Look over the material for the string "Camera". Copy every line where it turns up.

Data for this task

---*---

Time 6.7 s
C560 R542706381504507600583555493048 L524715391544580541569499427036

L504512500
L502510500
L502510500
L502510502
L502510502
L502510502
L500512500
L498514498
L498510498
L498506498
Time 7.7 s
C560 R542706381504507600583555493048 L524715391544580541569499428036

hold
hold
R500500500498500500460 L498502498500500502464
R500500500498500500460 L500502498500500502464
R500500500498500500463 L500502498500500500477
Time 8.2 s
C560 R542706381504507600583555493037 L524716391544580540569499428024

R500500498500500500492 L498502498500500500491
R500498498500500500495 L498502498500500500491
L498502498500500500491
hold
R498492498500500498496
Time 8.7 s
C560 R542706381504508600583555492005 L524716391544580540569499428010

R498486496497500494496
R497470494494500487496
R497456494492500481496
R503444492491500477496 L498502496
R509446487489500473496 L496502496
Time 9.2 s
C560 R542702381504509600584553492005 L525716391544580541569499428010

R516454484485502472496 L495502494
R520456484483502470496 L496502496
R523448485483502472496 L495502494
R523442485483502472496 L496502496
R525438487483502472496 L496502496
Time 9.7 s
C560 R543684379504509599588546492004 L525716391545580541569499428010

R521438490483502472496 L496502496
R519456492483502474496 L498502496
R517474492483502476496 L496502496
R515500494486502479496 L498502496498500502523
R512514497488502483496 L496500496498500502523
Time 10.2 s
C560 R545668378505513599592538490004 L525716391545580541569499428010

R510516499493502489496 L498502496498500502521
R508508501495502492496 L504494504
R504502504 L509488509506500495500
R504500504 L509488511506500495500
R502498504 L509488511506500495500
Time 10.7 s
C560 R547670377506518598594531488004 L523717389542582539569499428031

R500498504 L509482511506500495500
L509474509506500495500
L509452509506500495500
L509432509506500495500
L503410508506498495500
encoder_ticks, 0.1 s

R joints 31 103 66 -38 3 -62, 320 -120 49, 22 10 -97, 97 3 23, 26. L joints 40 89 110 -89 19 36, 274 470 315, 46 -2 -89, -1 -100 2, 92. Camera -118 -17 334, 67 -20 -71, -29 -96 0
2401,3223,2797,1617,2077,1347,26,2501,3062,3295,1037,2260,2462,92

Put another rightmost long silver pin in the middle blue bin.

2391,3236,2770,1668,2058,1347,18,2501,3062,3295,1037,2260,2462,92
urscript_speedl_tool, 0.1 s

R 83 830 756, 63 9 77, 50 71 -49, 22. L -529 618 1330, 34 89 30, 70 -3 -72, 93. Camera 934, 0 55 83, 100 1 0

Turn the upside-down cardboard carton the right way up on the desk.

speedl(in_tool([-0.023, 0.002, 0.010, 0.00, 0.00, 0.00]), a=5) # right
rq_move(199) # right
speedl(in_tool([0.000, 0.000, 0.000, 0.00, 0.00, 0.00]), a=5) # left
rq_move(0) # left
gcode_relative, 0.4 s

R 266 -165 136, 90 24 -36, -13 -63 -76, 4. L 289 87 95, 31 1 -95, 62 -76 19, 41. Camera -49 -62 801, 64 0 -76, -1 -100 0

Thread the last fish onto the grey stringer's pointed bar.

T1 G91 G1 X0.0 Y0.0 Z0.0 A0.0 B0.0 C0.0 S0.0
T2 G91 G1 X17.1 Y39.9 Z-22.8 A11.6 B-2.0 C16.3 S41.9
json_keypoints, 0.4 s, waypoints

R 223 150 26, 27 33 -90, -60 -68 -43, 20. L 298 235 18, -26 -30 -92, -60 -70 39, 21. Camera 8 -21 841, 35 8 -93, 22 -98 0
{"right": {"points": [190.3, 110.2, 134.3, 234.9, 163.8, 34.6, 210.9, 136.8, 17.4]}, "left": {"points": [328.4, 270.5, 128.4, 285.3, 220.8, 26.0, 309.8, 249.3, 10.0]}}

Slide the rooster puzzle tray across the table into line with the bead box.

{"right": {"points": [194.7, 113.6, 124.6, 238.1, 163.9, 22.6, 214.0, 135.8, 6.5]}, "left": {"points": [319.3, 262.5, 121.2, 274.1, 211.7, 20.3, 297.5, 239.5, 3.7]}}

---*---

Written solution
R joints 31 103 66 -38 3 -62, 320 -120 49, 22 10 -97, 97 3 23, 26. L joints 40 89 110 -89 19 36, 274 470 315, 46 -2 -89, -1 -100 2, 92. Camera -118 -17 334, 67 -20 -71, -29 -96 0
R 83 830 756, 63 9 77, 50 71 -49, 22. L -529 618 1330, 34 89 30, 70 -3 -72, 93. Camera 934, 0 55 83, 100 1 0
R 266 -165 136, 90 24 -36, -13 -63 -76, 4. L 289 87 95, 31 1 -95, 62 -76 19, 41. Camera -49 -62 801, 64 0 -76, -1 -100 0
R 223 150 26, 27 33 -90, -60 -68 -43, 20. L 298 235 18, -26 -30 -92, -60 -70 39, 21. Camera 8 -21 841, 35 8 -93, 22 -98 0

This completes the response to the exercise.